The present study has some limitations. One limitation is how suspected glaucoma subjects were excluded from the control group. The exclusion was based upon self-reported disease. Therefore, it is possible that some of the controls had yet undiagnosed glaucoma and were incorrectly included as controls. However, the large number of controls included may alleviate a possible effect of the procedure used for excluding glaucoma cases from the control group.

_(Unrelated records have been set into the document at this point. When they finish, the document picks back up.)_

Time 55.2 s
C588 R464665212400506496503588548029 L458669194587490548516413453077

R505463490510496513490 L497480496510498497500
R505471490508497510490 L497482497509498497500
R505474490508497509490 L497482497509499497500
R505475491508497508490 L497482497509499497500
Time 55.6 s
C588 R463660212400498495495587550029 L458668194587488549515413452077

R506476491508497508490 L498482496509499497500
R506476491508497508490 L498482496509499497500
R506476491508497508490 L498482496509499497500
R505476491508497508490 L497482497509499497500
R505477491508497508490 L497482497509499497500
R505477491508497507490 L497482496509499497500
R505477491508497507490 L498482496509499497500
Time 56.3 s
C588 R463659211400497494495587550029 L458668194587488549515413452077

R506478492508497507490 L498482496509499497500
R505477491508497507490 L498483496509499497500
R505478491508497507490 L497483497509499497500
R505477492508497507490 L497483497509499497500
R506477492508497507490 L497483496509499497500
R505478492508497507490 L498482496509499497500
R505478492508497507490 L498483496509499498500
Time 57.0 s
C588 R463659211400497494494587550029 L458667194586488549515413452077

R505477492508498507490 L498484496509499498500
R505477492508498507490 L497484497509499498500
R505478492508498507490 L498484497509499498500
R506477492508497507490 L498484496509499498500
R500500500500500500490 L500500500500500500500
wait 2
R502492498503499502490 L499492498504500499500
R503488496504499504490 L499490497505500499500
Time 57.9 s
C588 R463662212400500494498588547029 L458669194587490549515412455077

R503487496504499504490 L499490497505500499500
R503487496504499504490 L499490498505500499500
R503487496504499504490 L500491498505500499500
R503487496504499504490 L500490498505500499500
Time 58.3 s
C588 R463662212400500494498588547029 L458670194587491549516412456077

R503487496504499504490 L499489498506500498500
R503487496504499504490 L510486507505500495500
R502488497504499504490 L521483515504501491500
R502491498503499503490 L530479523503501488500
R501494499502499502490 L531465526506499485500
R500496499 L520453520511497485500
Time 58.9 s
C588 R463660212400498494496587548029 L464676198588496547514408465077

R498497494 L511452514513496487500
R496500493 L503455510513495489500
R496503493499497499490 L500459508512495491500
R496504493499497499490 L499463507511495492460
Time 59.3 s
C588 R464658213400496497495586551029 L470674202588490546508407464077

Another limitation of the study is that all included controls and patients were ethnically Swedish or Finnish. Results coming from the present study may therefore not be applied to other populations. In addition, the number of cases and controls included was relatively small, considering the sample size often used in GWAS. However, the phenotype was very well defined, and the effect sizes of the identified associations were similar to those reported in a previous GWAS [12]. Another limitation is that additional genes/SNPs of potential importance for glaucoma were not considered in this study.

5. Conclusions

In conclusion, the present study, using modern genetic techniques and a defined phenotype, confirms previous studies’ results. The study showed a strong association between the SNPs LOXL1_rs3825942, LOXL1_rs2165241 LOXL1_rs1048661, and the development of exfoliation glaucoma in a Swedish population located in Southwestern Sweden.